Creating compliance rules in the component template

For the creation of compliance rules, once again, choose between using Local Properties or using a Custom Property Class:

To create compliance rules using Local Properties

  1. Open the component template that you created previously.
  2. On the Compliance tab, add a new rule.
    Add the following basic condition:
    "Configuration File Entry:/tmp/??INSTANCE_NAME??/myfile.properties//MyEnv"."Value1 as String (All OS)" equals "??INSTANCE_NAME??"
    "Configuration File Entry:/tmp/??INSTANCE_NAME??/myfile.properties//MyDatabase"."Value1 as String (All OS)" equals "??DATABASE_NAME??"
  3. On the Remediation tab within the rule, select the BLPackage that you created earlier and fill in the Value settings as shown below. Allow auto-remediation if you like.
  4. Save the rule.
  5. Create another rule and remediation for the myconfig.properties entry using the second BLPackage created previously.

To create compliance rules using a Custom Property Class

  1. Open the component template that you created previously.
  2. On the Compliance tab, add a new rule. 
    Add the following basic condition: 
    "Configuration File Entry:/tmp/??MYAPP.INSTANCE_NAME??/myfile.properties//MyEnv"."Value1 as String (All OS)" equals "??MYAPP.INSTANCE_NAME??"
    "Configuration File Entry:/tmp/??MYAPP.INSTANCE_NAME??/myfile.properties//MyDatabase"."Value1 as String (All OS)" equals "??MYAPP.DATABASE_NAME??"
  3. On the Remediation tab within the rule, select the BLPackage that you created earlier and fill in the Value settings as shown below. Allow auto-remediation if you like.
  4. Save the rule.
  5. Create another rule and remediation for the myconfig.properties entry using the second BLPackage created previously.

Running a Compliance Job for compliance analysis and remediation

  1. Using the template, create a Compliance Job and run it against the three components for the template.
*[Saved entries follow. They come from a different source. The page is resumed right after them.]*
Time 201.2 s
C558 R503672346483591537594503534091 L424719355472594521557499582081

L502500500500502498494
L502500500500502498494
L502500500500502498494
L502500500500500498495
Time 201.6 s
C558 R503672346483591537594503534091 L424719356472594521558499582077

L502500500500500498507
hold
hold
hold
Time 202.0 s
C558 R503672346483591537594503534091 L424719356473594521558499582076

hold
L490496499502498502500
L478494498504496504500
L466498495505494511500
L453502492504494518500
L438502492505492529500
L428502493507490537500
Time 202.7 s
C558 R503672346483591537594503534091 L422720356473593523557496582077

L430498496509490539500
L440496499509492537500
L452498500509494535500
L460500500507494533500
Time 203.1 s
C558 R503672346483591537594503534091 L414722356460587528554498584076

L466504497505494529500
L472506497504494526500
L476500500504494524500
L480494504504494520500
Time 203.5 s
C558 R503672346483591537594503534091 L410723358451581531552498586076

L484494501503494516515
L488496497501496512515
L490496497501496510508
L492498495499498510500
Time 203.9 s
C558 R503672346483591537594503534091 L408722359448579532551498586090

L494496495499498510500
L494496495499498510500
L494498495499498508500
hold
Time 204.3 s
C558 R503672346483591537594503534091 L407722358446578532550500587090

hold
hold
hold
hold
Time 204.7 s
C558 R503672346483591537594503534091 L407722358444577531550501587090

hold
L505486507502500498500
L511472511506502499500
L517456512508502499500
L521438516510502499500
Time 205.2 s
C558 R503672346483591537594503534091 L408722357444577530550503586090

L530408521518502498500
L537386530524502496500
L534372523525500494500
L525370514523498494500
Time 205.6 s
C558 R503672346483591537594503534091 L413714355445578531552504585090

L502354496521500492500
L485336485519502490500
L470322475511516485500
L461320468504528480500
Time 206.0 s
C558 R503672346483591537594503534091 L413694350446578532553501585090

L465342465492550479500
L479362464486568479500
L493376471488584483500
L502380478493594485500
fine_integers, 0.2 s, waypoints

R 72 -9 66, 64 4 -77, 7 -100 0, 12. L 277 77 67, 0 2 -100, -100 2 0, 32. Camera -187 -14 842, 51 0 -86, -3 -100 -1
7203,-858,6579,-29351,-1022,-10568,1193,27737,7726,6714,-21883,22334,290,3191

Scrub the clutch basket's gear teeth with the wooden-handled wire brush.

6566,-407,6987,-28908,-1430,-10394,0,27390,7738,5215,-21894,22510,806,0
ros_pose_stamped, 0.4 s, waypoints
  2. Right-click the Server View node and select Remediate. You can remediate at the Server, Component, or Rule level. 
    Then, in the Remediate Job Result window, enter your input for the following job specifications:

    • A name for the remediation job.
    • A location for storing the associated BLPackages.
    • A location for storing Deploy Jobs or a Batch Job (in the case of multiple Deploy Jobs) that are generated by the remediation job.
    • If you have multiple rules in the component template that use the same properties (with the same names, created for the same purpose), ensure that you clear the Keep each local property name unique in remediation package check box, so that each property is listed only once in the BLPackages associated with the job. Otherwise, the BLPackage will have duplicate property names created (such as INSTANCE_NAME (2)) for those duplicate properties.
      In our example we will clear the Keep each local property name unique in remediation package box, because both Rule1 and Rule2 reference the INSTANCE_NAME property.
    • If you want to target the Components instead of the Server object, clear the Use servers as remediation target option. This requires that the Deploy action is checked in the associated Component Template. This would be required if the role running the remediation does not have access to the server object, or if there are required properties set at the Component level that are used in the Deploy Job.
  3. The Remediation Job wizard will pop up a Batch Job. This Batch Job will control the multiple Deploy Jobs necessary for remediating the target components. Inspect the child jobs, to ensure that the property values that are being passed on to the BLPackage in each child job are appropriate for the instance.


  4. Run the Batch Job, and then re-run the Compliance Job and see that all instances are compliant.